ユーベを苦しめた本田圭佑。敗戦にもミランに朗報
【オフィシャル誌編集長のミラン便り2014〜2015(19)】
ユベントススタジアムで対戦相手のチームが結果を出すのは非常に難しい。スーペルピッポ(インザーギ監督の愛称)もそれはよくわかっているし、ミランの選手たちも重々承知だ。この土曜日(2月7日)に行なわれたユベントス対ミラン戦。試合には、やはり――"やはり"などという言葉は、本当は使いたくはないのだが――負けてしまった(結果は3−1)。ただ、それでもシーズン終盤に向けての明るい兆しを感じられた一戦でもあった。
キックオフ直後から、今シーズン前半にユベントスと当たった時のミランとは明らかに異なっていた。ユベントスが攻撃してくるのをただ待って防戦するのではなく、自分たちから積極的に攻めに出ていた。またミランの突然の戦術変更にユベントスは最初明らかに戸惑っていた。それはまさに本田圭佑のポジショニングに関してだ。
本田はこの試合、彼が自分本来のポジションというトップ下で先発。しかしディフェンスの場面では、いつでもユベントスの司令塔アンドレア・ピルロに襲いかかる準備が出来ていた。ご存知だろうがピルロはかつてのミランの選手であり、今でも彼の放出を嘆くミラニスタは多い。本田の柔軟な対応と自己犠牲の精神、チームの前向きな姿勢でミランは最後の最後まであきらめず、ユベントスを苦しめ続けた。
しかし気持ちだけでは守備の脆さをカバーすることはできなかった。今シーズン9度目のCKからのゴールを決められてしまったのだ。これは非常にネガティブな記録である。また同点に追いついたあと、たった3分でまたユベントスに追加点を許してしまったのはあまりにも早すぎる。

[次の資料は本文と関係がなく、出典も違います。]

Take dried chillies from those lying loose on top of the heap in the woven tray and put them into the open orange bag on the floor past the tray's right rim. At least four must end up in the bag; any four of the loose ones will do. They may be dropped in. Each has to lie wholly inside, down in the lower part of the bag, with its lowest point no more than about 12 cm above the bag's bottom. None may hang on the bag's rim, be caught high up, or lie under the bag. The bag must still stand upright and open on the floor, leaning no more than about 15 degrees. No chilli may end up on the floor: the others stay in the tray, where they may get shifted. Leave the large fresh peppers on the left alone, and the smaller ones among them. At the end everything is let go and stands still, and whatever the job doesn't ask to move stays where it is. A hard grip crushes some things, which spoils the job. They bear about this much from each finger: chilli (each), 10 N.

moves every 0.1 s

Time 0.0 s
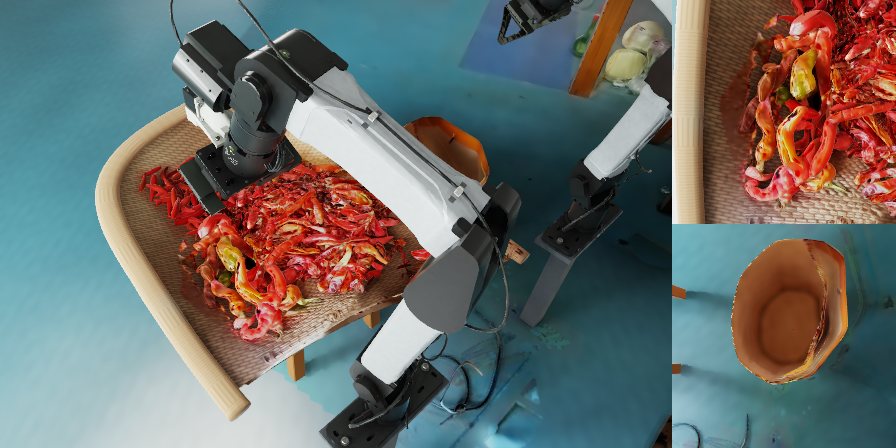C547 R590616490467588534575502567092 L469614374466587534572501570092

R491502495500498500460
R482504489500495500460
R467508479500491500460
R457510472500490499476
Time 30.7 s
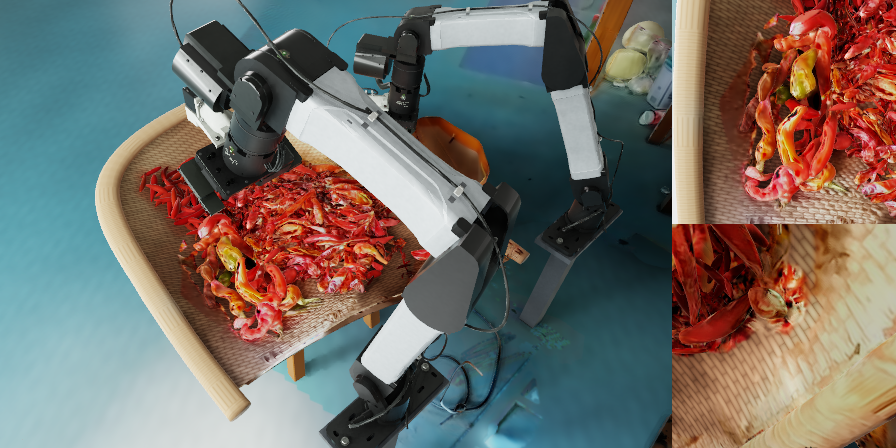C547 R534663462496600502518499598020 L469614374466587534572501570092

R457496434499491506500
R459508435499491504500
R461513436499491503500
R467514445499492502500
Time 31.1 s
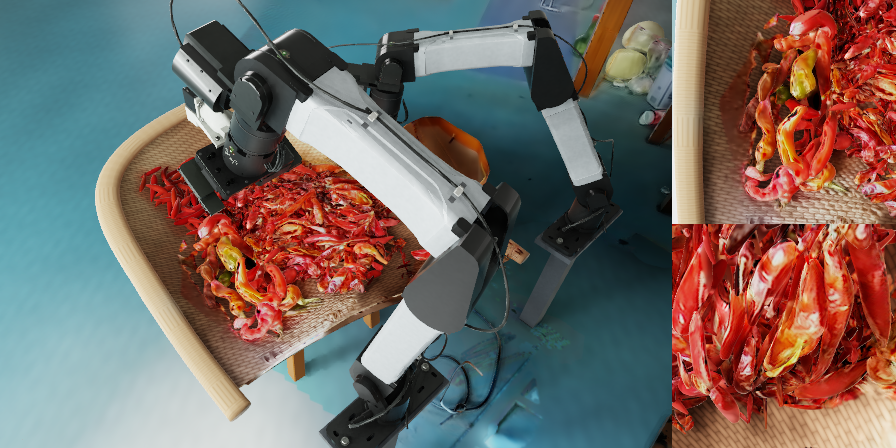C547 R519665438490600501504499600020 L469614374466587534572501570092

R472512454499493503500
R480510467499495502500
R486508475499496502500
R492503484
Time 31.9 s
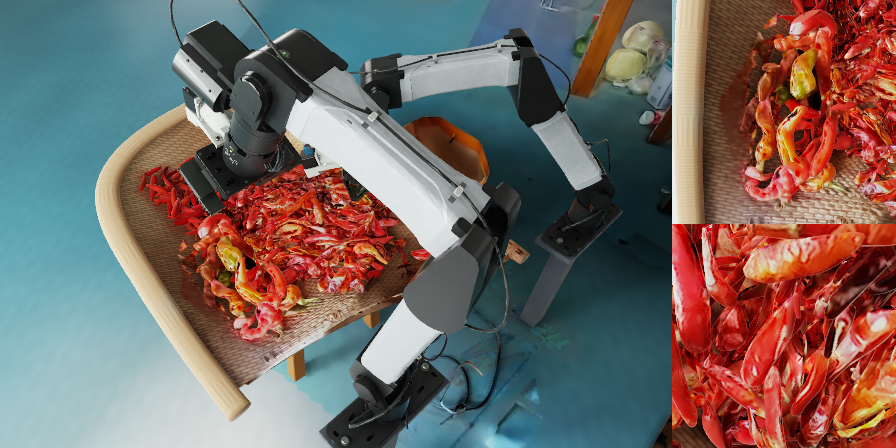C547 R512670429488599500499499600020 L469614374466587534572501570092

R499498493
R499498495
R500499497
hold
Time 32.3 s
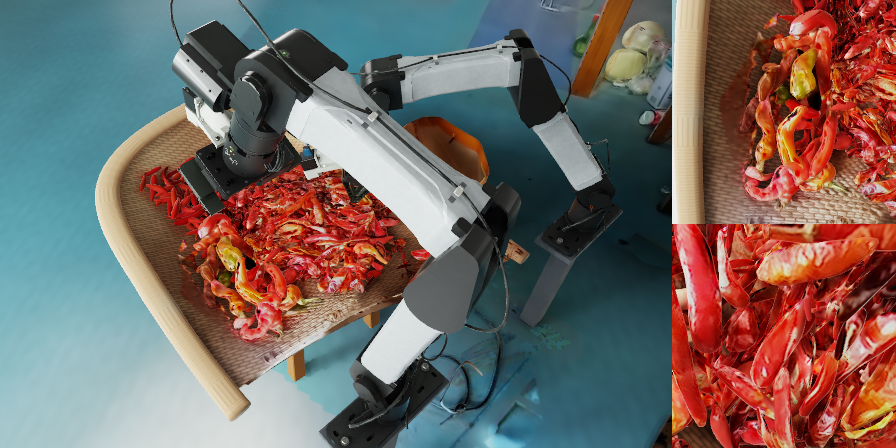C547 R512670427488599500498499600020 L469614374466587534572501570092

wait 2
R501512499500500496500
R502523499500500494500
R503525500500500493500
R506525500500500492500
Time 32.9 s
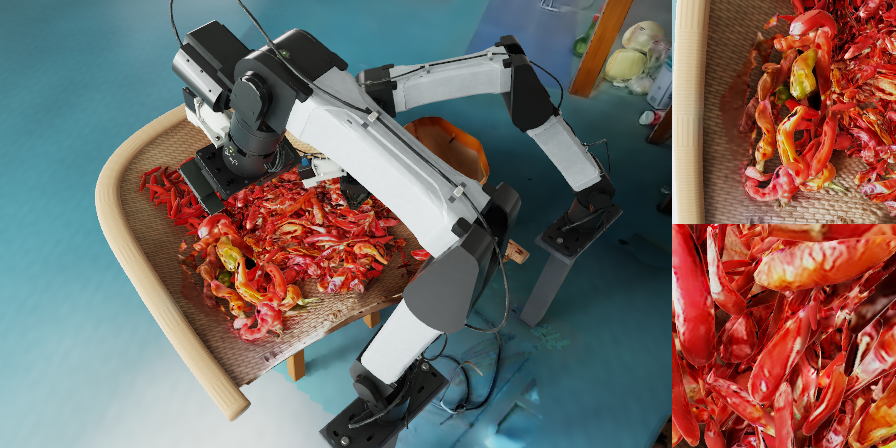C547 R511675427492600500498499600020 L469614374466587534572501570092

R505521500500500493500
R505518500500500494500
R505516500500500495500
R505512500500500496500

今のユベントスを破るのはやはり至難の業であった。しかしこの先、ミランにとってはラッキーなカードが続く。2試合連続のホームゲームで、それも対戦相手はエンポリとチェゼーナ。どちらも現在ミランより下位のチームであり、一気に順位をあげるチャンスである。
良いメンタリティーの他に、冬のメルカートでの補強がうまくいったことをインザーギはこの試合で確認した。彼らがこの調子で活躍してくれれば、ミランが今シーズンの最低目標であるヨーロッパリーグ出場権(5位以内)を手に入れる力となってくれるだろう。
DFのルーカ・アントネッリは左サイドに安定を与えてくれた。彼はジェノアのキャプテンだったが、9シーズン前にはミランの選手でもあった。だからミランに慣れるのも他の新加入の選手より人一倍早かったのだろうか、ミランでの第二のサッカー人生を彼はゴールという形で飾った。
センターバックのガブリエル・パロッタは、他の守備陣とともにこの日3点をユベントスに許してしまったが、W杯前にはセリエA最強のDFの一人と言われていた選手だ。まだフルスロットルではないが、その力を垣間見せていた。
トップには、新しく入った選手ではないが、以前の好調なパッツィーニが戻ってきた。前半37分にメネスと交代して入ったパッツォは、同点に追いつく大チャンスのシュートを放った。これを防げるのは世界でもトップクラスのGKしかいないだろうというシュートだったが、残念ながらこの日相手ゴールを守っていたのはブッフォンだった。
来週にはこの攻撃陣の中にマッティア・デストロの姿もみることができるだろう。1月に獲得した選手の中でミランが攻撃の要として大いに期待している選手である。ひと足早くミランに加入していたアレッシオ・チェルチも確実に調子を上げてきている。
その他にも良いニュースはいくつかある。シーズン前半、本田とメネスと共に活躍をしていたMFボナヴェントゥーラがこの試合でケガから復帰。来週にはやはり欠場していたMFデ・ヨング、MFモントリーヴォ、DFアバーテも次々に戻ってくるだろう。
今度の日曜日の試合はミランにとって"真昼の決闘"となるだろう。(試合は12時30分キックオフ)。先ほどエンポリ相手で順位を上げるチャンスと書いたが、だからこそ失敗も許されない。上位に向かう最終列車といってもいい。これに乗り遅れたらもう後はない。必ず勝利して3ポイントを手に入れ、上位へ食い込む足がかりとしてほしい。そうでなければミランの今シーズンは本当に破滅だ。我々は毎度のごとく叫ぶしかない。本田にボールを、ミランに勝利を! 来週は明るい気持ちでみなさんと再会したいものだ。